Convinto delle proprie abilità di ladro, Libri divenne sempre più avventato e imprudente durante i furti rischiando addirittura di farsi trovare con le mani nel sacco più volte. Così, dato l’enorme valore del patrimonio librario che era riuscito a mettere insieme negli anni – patrimonio che ammontava a circa 1.800 manoscritti e 40.000 volumi a stampa provenienti da aste, acquisizioni da fondi privati e da appropriazioni indebite –, nel tentativo di depistare le indagini, decise di spedire in Inghilterra 18 pesantissime casse.
Raggiunti i suoi adorati libri in suolo londinese il Conte si adoperò per instaurare un saldo rapporto di amicizia con l’allora direttore della British Library, Antonio Panizzi.

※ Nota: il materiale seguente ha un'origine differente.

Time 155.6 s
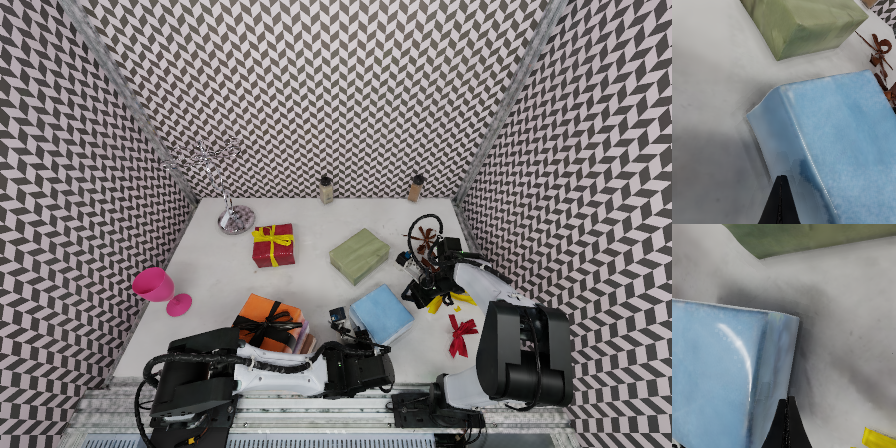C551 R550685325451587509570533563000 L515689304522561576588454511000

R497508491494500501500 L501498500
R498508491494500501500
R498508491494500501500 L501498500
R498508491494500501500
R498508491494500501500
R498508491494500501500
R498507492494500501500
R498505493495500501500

I furti continuarono e non è statisticamente pensabile che potessero avere tutti esito positivo. Infatti, la prima denuncia anonima non esitò ad arrivare costringendo il bibliomane a mettere all’asta gran parte del suo patrimonio – tra
i volumi presentati ebbe un ruolo di primo piano uno dei codici leonardeschi appartenenti alla collezione (immagine).
Il primo acquirente a cui Libri dovette cedere il suo prezioso bottino fu un ricco signore inglese, certo Lord Ashburnham.
Nonostante questo primo incidente Libri non si fece scoraggiare e la lista dei furti continuò ad allungarsi inarrestabile.
Nel 1848 egli venne nuovamente denunciato e il Tribunale di Parigi, due anni dopo, decise d’incarcerarlo condannandolo a 10 anni di reclusione.
Ancora una volta, l’incallito bibliomane non sembrò essere particolarmente disturbato dal provvedimento stabilito e, nel 1857, grazie ad amici influenti, riuscì a rientrare in possesso di parte del suo patrimonio librario ancora conservato a Parigi: si parla di circa 15.000 volumi!
Tornato nuovamente in Inghilterra decise di organizzare due grandi aste, previste per l’anno 1861, che gli permisero di ottenere una cifra sufficiente per poter tranquillamente vivere di rendita – il ricavato fu di un milione di franchi che per l’epoca, in cui la paga giornaliera era di circa 4 franchi, era una cifra spaventosamente alta.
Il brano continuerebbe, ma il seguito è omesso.